The DTO also returns droppedIterations: the count of iterations that were due but never dispatched because a safety cap was hit (the sum of the rate_limit and inflight_cap throttles for the run, across all three throttle sites — the RATE-stage VU-cap shortfall, the in-flight-permit miss, and the RPS-token miss). MockServer's caps are intentional, so dropped iterations are surfaced as a first-class truncated-distribution signal rather than hidden by fabricating synthetic latency samples — the percentiles describe only the iterations that actually ran.
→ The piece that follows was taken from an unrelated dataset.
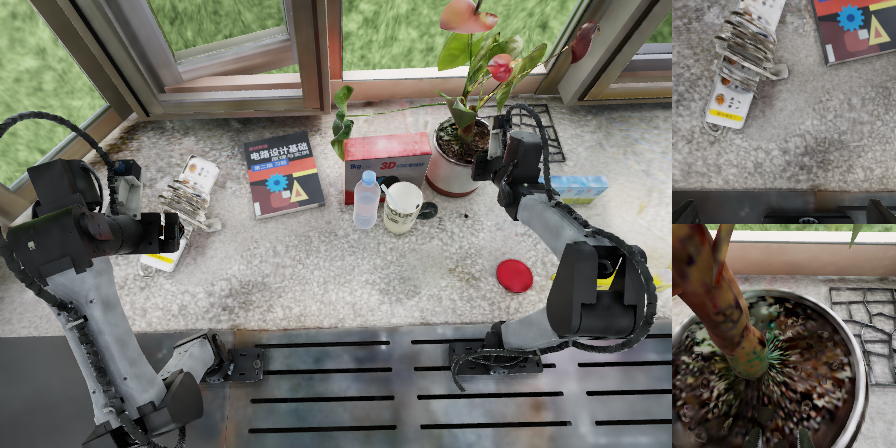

Any other percentile is queryable via PromQL against the coordinated-omission-corrected Prometheus histogram without a pre-defined summary:

histogram_quantile(0.99,
  sum by (le, scenario, run_id) (
    rate(mock_server_load_request_duration_seconds_bucket[1m])
  )
)

Configuration

PropertyDefaultDescription
mockserver.loadGenerationEnabledfalseGate on triggering runs (PUT /loadScenario/start). Loading/registering is always allowed.
mockserver.loadGenerationMaxConcurrentScenarios10Hard cap on concurrently active (PENDING+RUNNING) scenarios. A trigger exceeding it is rejected.
mockserver.loadScenarioInitializationJsonPath"" (empty)Path to a JSON file (array of LoadScenario definitions) preloaded into the registry in the LOADED state at startup.
mockserver.loadGenerationMaxVirtualUsers50Per-scenario hard cap on concurrent virtual users.
mockserver.loadGenerationMaxRate5000Per-scenario hard cap on RATE-stage arrival rate (iterations/second).
mockserver.loadGenerationMaxStages20Per-scenario hard cap on profile stages.
mockserver.loadGenerationMaxSteps50Per-scenario hard cap on steps.
mockserver.loadGenerationMaxDurationMillis3600000Per-scenario hard cap on total duration (1 h).
mockserver.loadGenerationMaxInFlightRequests200Per-run live in-flight dispatch semaphore.
mockserver.loadGenerationMaxRequestsPerSecond500Per-run RPS token bucket.
mockserver.loadGenerationMetricLabels"" (empty)Comma-separated allowlist of custom label keys to expose in Prometheus. OTEL always receives all custom labels.

Dashboard UI

The Performance panel (LoadScenarioPanel.tsx, view = performance) is the dashboard control surface for load scenarios. See Dashboard UI — Performance View for the component-level architecture. Key points:

  • Stage builder submits PUT /mockserver/loadScenario (load/register) then PUT /mockserver/loadScenario/start (trigger) with the assembled LoadProfile.stages array. (Dashboard wiring for the registry/start/stop surface is a later UI wave.)
  • Live status polls GET /mockserver/loadScenario every 1 s and surfaces, per registered scenario, its state, stageIndex, stageType, currentTarget, currentVus, percentile latencies, and run counters.
  • Metrics graph shares the @mui/x-charts bundle with MetricsView (lazy-loaded); scrapes GET /mockserver/metrics every 3 s and plots throughput and p95 latency for the mock_server_load_* family.

Deferred

  • Distributed / multi-node load.
  • Client libraries and codegen for the new fields/endpoints (cross-step captures, thresholds, shape, pacing, feeder, stepSelection/weight, and the generateFromOpenAPI/generateFromRecording/report endpoints) — later waves; the core, REST API, and dashboard UI land first. (The dashboard UI already exposes all of these.)

Seeding scenario definitions from recorded traffic is now supported via PUT /mockserver/loadScenario/generateFromRecording (preloading from a JSON file via loadScenarioInitializationJsonPath, and seeding from an OpenAPI spec via PUT /mockserver/loadScenario/generateFromOpenAPI, remain available too).